A while later, an observation was made that some users were defining
questions like

    What is my social security number?
or
    What is my bank account number?

whose answers involved confidential customer data, but to our
customers probably seemed like a pretty secure answer and ones they
would remember.

At first, corporate security just suggested encrypting both Qs and As,
but then we soon afterwards realized that someone with access to the
DB and the encryption key could decrypt said answers.

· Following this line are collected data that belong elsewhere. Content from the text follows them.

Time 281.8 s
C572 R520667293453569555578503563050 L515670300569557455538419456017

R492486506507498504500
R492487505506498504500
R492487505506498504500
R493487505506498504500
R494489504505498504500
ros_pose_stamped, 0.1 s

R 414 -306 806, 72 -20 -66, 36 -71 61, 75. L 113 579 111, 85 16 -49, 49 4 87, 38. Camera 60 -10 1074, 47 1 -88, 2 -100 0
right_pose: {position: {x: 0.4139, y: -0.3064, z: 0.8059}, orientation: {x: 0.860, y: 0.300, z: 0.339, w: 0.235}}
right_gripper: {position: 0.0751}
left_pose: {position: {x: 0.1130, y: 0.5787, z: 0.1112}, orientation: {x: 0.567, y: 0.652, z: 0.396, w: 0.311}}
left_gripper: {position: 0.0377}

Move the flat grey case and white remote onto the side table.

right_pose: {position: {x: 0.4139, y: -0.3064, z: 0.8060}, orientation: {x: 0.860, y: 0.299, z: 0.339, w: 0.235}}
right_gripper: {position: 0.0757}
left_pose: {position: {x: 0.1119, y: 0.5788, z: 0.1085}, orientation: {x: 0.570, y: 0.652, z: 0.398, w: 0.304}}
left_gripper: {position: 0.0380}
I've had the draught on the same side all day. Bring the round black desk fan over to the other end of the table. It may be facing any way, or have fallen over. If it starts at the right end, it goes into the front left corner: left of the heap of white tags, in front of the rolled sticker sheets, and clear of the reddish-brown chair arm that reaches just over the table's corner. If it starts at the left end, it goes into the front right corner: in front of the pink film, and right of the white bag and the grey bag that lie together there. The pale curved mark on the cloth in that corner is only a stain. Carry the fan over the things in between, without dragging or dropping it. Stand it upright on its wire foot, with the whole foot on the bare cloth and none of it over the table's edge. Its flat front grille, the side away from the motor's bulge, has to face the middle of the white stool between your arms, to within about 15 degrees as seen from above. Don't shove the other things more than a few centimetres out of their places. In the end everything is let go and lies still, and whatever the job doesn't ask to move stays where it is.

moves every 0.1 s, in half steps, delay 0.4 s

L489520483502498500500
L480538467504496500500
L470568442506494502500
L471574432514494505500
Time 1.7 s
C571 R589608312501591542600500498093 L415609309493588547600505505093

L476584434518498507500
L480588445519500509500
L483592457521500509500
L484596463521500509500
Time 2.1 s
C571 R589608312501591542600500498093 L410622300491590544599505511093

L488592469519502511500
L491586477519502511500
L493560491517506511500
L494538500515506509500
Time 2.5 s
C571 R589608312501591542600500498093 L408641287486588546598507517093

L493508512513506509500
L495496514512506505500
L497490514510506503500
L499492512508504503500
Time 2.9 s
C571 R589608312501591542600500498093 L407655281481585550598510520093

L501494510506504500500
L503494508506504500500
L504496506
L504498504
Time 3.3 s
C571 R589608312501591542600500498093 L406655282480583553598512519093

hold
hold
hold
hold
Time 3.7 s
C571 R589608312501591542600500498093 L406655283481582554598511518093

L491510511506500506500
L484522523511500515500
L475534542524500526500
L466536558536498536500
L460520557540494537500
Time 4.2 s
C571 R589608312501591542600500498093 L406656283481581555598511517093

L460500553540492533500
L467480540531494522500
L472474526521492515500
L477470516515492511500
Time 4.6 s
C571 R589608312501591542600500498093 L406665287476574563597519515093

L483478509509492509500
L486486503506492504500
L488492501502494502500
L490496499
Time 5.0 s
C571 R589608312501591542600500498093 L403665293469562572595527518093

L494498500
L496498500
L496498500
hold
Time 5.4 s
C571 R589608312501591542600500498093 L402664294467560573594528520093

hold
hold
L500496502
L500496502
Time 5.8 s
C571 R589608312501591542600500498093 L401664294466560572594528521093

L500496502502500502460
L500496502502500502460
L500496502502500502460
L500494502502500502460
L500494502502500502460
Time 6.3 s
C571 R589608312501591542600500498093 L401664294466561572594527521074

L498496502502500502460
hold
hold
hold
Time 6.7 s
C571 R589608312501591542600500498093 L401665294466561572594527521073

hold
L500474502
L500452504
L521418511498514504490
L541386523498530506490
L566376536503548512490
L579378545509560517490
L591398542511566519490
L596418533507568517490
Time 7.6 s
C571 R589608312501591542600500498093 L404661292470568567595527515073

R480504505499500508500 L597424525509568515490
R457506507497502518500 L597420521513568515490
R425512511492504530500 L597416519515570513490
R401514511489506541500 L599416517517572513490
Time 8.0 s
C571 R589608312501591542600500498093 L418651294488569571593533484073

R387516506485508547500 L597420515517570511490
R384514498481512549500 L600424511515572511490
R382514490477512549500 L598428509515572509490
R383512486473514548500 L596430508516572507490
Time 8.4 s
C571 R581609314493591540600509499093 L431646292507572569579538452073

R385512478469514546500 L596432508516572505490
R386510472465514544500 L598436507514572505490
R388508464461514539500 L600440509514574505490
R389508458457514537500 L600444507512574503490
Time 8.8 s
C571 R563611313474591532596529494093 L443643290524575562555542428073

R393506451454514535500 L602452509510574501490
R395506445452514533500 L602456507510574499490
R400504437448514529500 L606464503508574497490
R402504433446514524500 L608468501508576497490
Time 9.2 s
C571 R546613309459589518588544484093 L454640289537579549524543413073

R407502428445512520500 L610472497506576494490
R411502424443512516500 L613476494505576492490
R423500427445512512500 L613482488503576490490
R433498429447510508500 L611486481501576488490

So we made our legal department was made aware of this situation. (At
the time, corporate security was under the legal department, so
reporting to them was a rather natural and expected occurrence.) One
of the reasons that legal endorsed customized questions rather only
canned questions in the first place was to shift liability back over
to the users. They didn't want a user to sue on grounds that all of
the questions used for password reset were lame and all the possible
answers only had either a limited answer space (I mean, how many
sports teams are there, really?) or one answers that were relatively
easy to research (e.g., what street someone grew up on or where
someone was born). That was true of many of the canned questions the
development teams were using.

when legal was made aware that customers were using personal questions
with answers involving confidential data, they also had developers
give "help" in the form of some advice of examples of bad questions to
avoid. However, they also wanted to make it impossible that any rogue
insiders could not sneak a peak at the security questions and answers
by decrypting them. The also obviously were concerned about an
external data breach via SQLi, etc.

Thus legal wanted development teams to follow due diligence and best
security practice and treat customized security questions and answers
as restricted data, just like passwords.

Obviously we could not hash the (custom) security questions, so those
were encrypted, but the answers to the custom security questions had
to be hashed with a salt, just like passwords. (IIRC, the canned
answers didn't _have_ to be hashed, but all the dev teams just hashed
and salted them as well just so they could use uniform code to handle
them all.)

Anyhow, long story short, the UX problems that you mentioned about
hashing certainly still exist, but in practice don't seem to occur
very often, and it made legal happy. Sure, for Qs like "What's my
SSN?", an attacker could hash (for example) all conceivable SSNs along
with the salt, but at least it made legal happy.

Now IANAL, but the legal department that I worked for at least thought
hashing security the answers to _custom_ security questions would
limit liability. Maybe it does, maybe it doesn't.

-kevin
-- 
Blog: http://off-the-wall-security.blogspot.com/    | Twitter: @KevinWWall
NSA: All your crypto bit are belong to us.